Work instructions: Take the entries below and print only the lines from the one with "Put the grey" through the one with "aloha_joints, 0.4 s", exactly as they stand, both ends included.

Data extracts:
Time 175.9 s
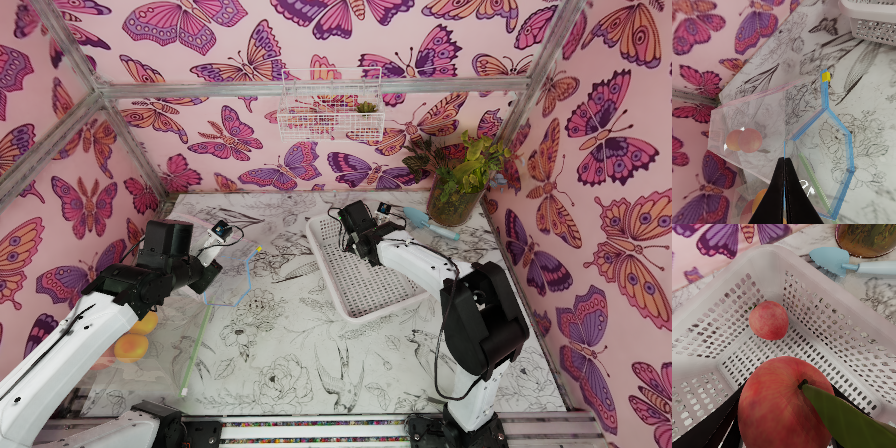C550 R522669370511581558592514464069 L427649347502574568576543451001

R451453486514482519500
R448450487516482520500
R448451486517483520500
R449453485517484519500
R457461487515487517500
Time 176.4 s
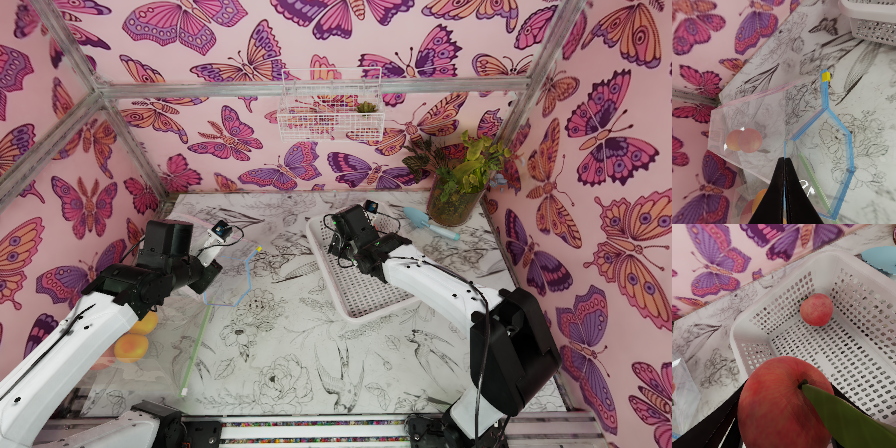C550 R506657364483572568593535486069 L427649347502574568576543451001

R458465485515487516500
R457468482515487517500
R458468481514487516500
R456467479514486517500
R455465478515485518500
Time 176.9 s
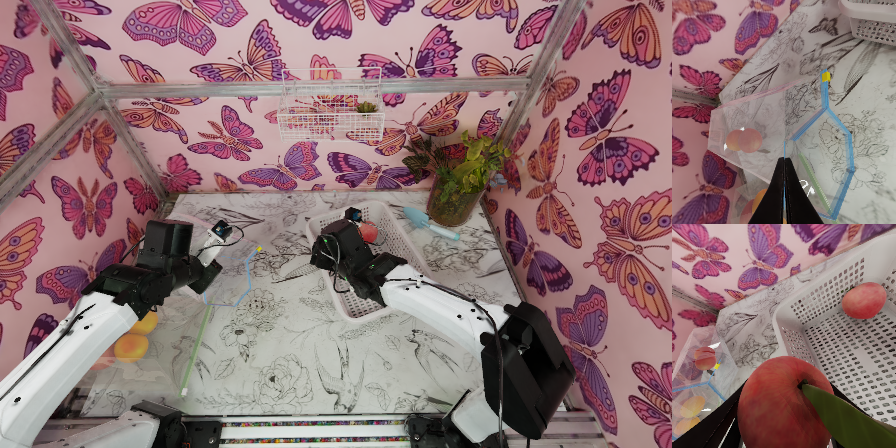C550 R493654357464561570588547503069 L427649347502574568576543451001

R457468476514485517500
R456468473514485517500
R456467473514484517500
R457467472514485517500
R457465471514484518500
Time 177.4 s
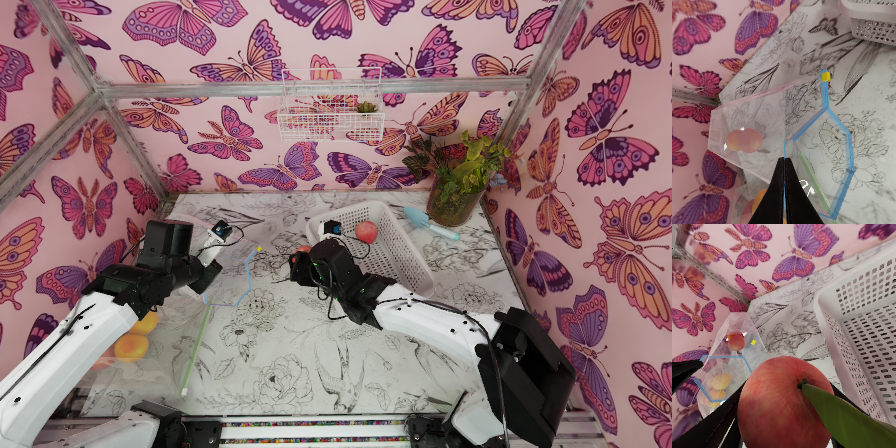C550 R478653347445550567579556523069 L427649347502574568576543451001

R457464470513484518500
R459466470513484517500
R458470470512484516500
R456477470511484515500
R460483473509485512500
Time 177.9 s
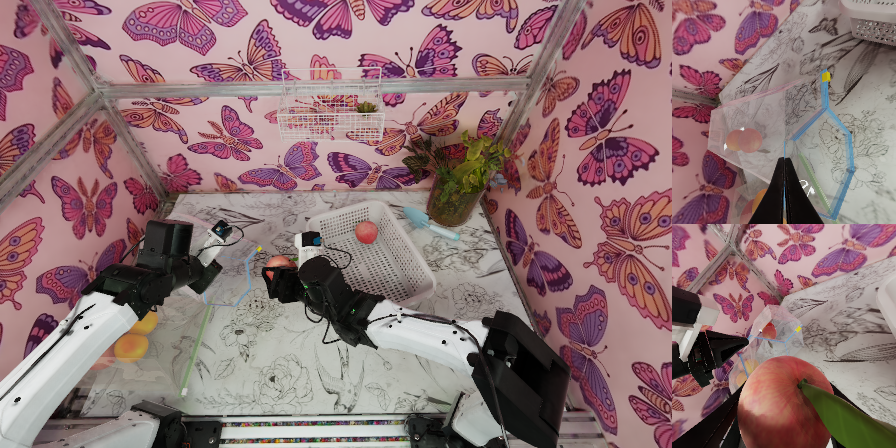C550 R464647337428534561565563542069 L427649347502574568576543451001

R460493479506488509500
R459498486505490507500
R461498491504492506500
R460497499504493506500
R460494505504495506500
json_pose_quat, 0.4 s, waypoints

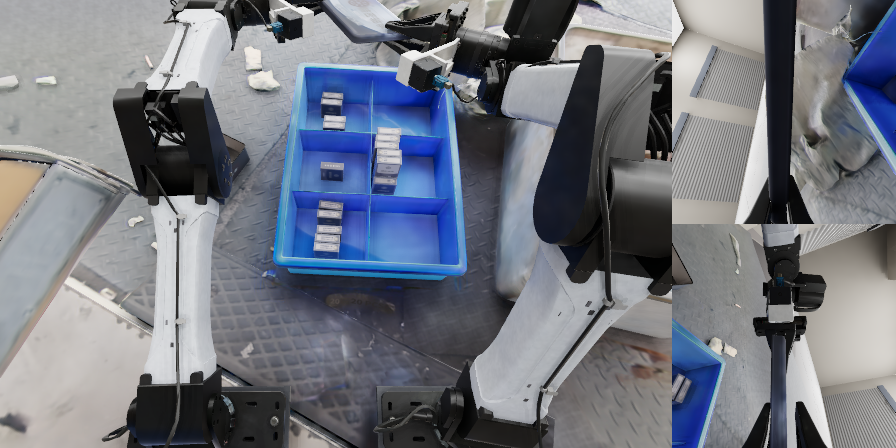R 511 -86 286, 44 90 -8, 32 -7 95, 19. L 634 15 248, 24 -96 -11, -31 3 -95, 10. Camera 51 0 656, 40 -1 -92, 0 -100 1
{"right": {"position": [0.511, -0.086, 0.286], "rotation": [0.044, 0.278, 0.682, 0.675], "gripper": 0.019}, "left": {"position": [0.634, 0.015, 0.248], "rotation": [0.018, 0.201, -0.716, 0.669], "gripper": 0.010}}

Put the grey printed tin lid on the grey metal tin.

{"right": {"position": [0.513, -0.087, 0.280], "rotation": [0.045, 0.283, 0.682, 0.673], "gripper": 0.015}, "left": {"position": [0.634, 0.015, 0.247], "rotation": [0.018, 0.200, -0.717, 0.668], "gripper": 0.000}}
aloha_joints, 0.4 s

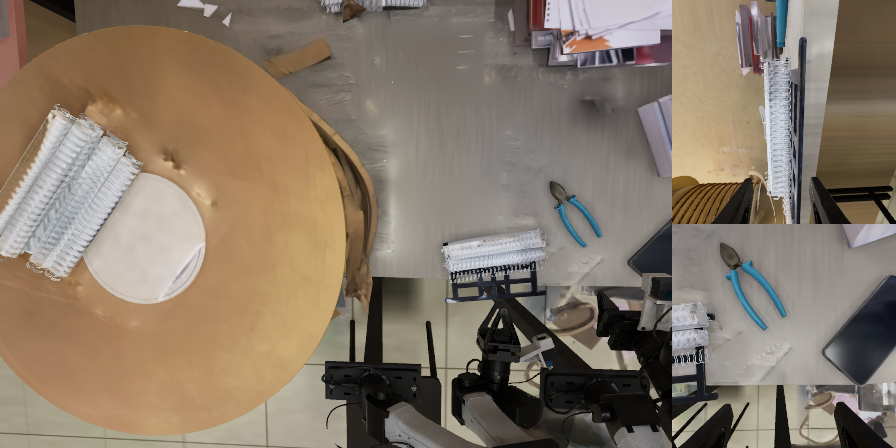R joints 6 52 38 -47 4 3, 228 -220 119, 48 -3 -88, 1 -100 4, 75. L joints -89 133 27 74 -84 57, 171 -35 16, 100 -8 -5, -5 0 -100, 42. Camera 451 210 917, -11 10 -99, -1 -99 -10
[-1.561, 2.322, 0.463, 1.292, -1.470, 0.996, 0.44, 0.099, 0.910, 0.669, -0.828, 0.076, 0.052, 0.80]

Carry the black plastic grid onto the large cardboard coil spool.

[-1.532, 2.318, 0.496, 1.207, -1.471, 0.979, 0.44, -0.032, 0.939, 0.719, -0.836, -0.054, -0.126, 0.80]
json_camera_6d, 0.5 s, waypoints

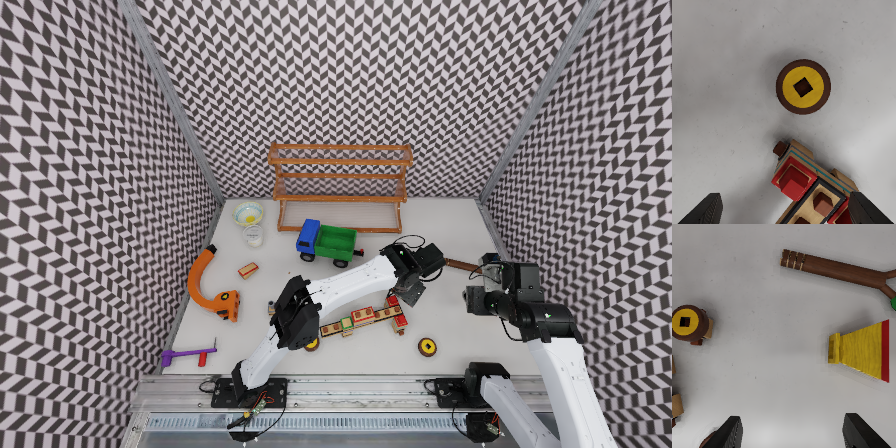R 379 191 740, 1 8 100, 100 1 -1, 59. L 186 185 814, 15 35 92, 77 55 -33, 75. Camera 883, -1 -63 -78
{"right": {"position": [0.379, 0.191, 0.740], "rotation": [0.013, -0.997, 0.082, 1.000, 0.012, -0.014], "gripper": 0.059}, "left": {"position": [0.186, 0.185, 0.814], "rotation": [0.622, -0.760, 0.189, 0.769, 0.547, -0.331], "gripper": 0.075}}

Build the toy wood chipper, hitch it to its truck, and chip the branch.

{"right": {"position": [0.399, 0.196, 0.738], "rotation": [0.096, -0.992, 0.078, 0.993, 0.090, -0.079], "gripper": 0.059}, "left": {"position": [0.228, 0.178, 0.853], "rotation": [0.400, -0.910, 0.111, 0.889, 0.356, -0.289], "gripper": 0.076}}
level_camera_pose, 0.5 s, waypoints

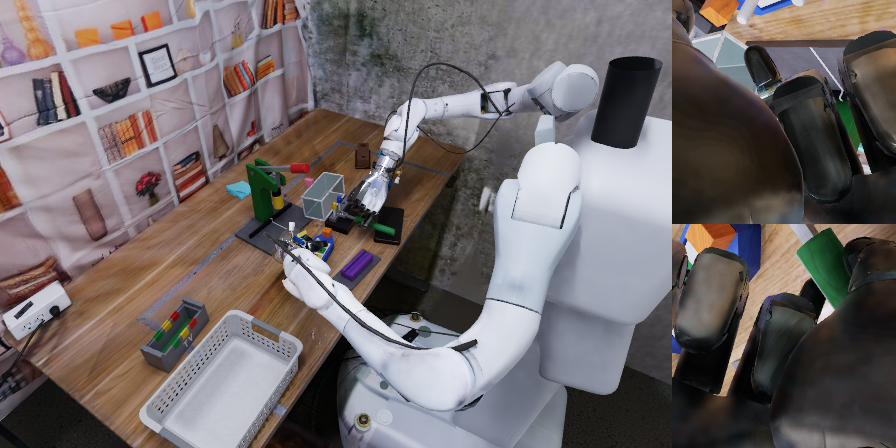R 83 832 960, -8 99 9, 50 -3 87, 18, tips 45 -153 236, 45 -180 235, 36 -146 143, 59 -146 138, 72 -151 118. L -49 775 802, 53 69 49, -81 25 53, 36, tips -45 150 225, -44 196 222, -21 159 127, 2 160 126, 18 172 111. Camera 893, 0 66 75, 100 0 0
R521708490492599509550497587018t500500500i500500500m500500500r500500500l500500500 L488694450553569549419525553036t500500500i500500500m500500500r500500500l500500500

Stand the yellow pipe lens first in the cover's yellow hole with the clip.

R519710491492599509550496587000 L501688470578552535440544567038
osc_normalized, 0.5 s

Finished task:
Put the grey printed tin lid on the grey metal tin.

{"right": {"position": [0.513, -0.087, 0.280], "rotation": [0.045, 0.283, 0.682, 0.673], "gripper": 0.015}, "left": {"position": [0.634, 0.015, 0.247], "rotation": [0.018, 0.200, -0.717, 0.668], "gripper": 0.000}}
aloha_joints, 0.4 s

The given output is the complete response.